Accelerating TensorFlow using Apple M1 Max?

Part of this could be related to the TF Addons dependency availability for M1.

See https://github.com/tensorflow/addons/pull/2559#issuecomment-918738096

1 Like

https://tensorflow-prod.ospodiscourse.com/t/accelerating-tensorflow-using-apple-m1-max/5282/27

TensorFlow will continue to provide a plug-in solution for integration with 3rd party devices in the new runtime stack. There might be changes in the API, but we don’t expect this to affect end users (plug-in users).

2 Likes

https://tensorflow-prod.ospodiscourse.com/t/accelerating-tensorflow-using-apple-m1-max/5282/29

I see. Thank you for clarifying! ​
Yes, they are not automatically updated. We rely on our partners to release new versions. And yes, TensorFlow-Metal is not open source.

1 Like

Thanks for the clarifications, @penporn !
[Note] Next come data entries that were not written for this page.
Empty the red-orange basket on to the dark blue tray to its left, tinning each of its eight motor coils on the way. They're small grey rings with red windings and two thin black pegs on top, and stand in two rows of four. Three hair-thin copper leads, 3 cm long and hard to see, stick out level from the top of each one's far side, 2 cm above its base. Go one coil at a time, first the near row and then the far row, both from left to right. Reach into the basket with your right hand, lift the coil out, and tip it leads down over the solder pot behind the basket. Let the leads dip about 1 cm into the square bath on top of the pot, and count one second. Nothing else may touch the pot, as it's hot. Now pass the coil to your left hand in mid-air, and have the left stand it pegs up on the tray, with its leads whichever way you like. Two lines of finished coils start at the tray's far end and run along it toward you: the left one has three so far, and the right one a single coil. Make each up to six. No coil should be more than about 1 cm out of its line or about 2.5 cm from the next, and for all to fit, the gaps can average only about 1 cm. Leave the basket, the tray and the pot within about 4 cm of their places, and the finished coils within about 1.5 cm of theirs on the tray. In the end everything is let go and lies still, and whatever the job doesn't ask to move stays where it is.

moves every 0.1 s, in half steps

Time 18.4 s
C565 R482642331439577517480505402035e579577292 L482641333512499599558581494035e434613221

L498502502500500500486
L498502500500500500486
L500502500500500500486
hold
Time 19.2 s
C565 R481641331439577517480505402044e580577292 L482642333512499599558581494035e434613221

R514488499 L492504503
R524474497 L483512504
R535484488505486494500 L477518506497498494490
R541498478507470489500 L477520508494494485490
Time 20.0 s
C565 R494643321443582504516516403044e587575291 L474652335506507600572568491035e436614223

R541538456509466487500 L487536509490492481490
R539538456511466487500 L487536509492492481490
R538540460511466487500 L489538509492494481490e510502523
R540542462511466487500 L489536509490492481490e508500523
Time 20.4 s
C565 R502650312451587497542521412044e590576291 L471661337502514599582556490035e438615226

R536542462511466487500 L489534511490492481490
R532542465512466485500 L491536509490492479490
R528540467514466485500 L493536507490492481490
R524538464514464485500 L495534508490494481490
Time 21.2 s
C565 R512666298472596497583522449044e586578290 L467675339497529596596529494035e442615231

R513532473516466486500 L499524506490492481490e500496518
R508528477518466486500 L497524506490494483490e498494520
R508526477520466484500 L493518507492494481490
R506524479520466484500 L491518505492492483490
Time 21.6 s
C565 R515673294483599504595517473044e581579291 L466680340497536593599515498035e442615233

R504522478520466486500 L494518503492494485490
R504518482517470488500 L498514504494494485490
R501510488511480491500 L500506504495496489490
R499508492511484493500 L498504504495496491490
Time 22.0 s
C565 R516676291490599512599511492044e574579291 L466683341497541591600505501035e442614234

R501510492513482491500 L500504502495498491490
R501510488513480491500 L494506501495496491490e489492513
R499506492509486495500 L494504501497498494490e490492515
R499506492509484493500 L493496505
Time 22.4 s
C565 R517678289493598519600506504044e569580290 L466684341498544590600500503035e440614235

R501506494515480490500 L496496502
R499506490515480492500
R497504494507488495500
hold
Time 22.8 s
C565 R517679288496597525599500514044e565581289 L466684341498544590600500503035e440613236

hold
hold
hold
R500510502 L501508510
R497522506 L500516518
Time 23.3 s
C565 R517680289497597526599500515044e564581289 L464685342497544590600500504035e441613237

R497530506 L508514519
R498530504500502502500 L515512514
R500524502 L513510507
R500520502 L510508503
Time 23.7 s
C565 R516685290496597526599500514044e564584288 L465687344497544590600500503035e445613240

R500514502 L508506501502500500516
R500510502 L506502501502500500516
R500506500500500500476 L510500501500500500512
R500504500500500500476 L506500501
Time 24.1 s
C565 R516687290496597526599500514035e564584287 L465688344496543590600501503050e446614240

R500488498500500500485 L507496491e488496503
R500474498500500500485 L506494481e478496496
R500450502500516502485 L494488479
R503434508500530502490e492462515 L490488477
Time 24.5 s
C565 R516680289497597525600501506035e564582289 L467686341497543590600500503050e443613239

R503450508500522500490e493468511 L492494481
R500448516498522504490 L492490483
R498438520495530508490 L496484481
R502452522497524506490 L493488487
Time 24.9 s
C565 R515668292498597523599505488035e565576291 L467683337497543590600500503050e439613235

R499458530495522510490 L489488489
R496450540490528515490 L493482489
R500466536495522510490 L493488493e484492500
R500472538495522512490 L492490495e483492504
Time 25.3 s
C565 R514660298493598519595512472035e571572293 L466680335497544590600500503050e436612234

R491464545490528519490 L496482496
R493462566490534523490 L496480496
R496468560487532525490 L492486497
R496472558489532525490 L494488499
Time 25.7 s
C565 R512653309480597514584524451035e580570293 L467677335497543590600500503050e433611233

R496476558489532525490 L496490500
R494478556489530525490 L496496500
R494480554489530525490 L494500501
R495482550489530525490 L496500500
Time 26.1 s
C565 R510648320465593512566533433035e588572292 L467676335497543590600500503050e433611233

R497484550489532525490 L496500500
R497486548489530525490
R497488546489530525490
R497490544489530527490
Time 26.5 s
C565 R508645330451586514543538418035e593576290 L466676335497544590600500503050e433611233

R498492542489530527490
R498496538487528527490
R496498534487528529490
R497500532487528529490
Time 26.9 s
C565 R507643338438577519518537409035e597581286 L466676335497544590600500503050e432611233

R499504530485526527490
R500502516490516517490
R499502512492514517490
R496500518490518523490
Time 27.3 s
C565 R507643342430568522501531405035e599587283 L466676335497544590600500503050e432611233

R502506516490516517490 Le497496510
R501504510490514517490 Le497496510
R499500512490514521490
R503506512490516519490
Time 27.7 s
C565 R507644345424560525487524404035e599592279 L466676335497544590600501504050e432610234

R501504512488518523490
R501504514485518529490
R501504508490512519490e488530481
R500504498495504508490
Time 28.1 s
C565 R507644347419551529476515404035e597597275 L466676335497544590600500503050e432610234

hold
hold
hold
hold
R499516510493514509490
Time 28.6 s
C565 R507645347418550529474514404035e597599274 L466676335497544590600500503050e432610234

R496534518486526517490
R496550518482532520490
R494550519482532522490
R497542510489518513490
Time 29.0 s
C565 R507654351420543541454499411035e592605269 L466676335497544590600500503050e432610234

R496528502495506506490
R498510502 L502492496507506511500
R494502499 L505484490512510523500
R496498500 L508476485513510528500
this thread seems relevant to my question below, but i can open a new thread if it is warranted.

i posted this question over on the apple TF-metal developer board:

https://developer.apple.com/forums/thread/693982

in a nutshell, the question is if the C API for Tensorflow can be built with the TF-metal plugin, given that most instructions i see on the web are focused on building the python libraries for tensorflow. the answer above is that probably not, because the TF-metal plugin has a dependency on the python packaging location, and i was asked to bring up this question over here.

we have a C++ application that was linked against tensorflow 2.3; on OSX of course up to this point there has been no GPU acceleration available. the dylibs we packaged contain AVX2 and FMA instructions that are not supported by rosetta2, so for the moment the only way to run this application on M1 CPUs is to use an older dylib that does not contain these instructions. it works but it seems like now we have the opportunity (at least on Monterey) to get GPU acceleration somehow with the TF-metal plugin.

of course we might need to tweak something since i think TF-metal requires TF 2.5 since it is a plugin, but that’s OK probably.

thanks for any help on this.

If all GPU cores appear as a single device, does it mean I cannot use distributed training with TensorFlow? Please help to clarify this

it can use. For example, if your Mac has 32 GPU cores, it uses all the cores for training.

I have just installed TF 2.6 using Apple’s introductions using miniforge. Which includes tensorflow-metal as well. I ran some keras examples and I can confirm it detects and maxes out my 16” MBP with M1 Max GPU. Checked utilization via activity monitor.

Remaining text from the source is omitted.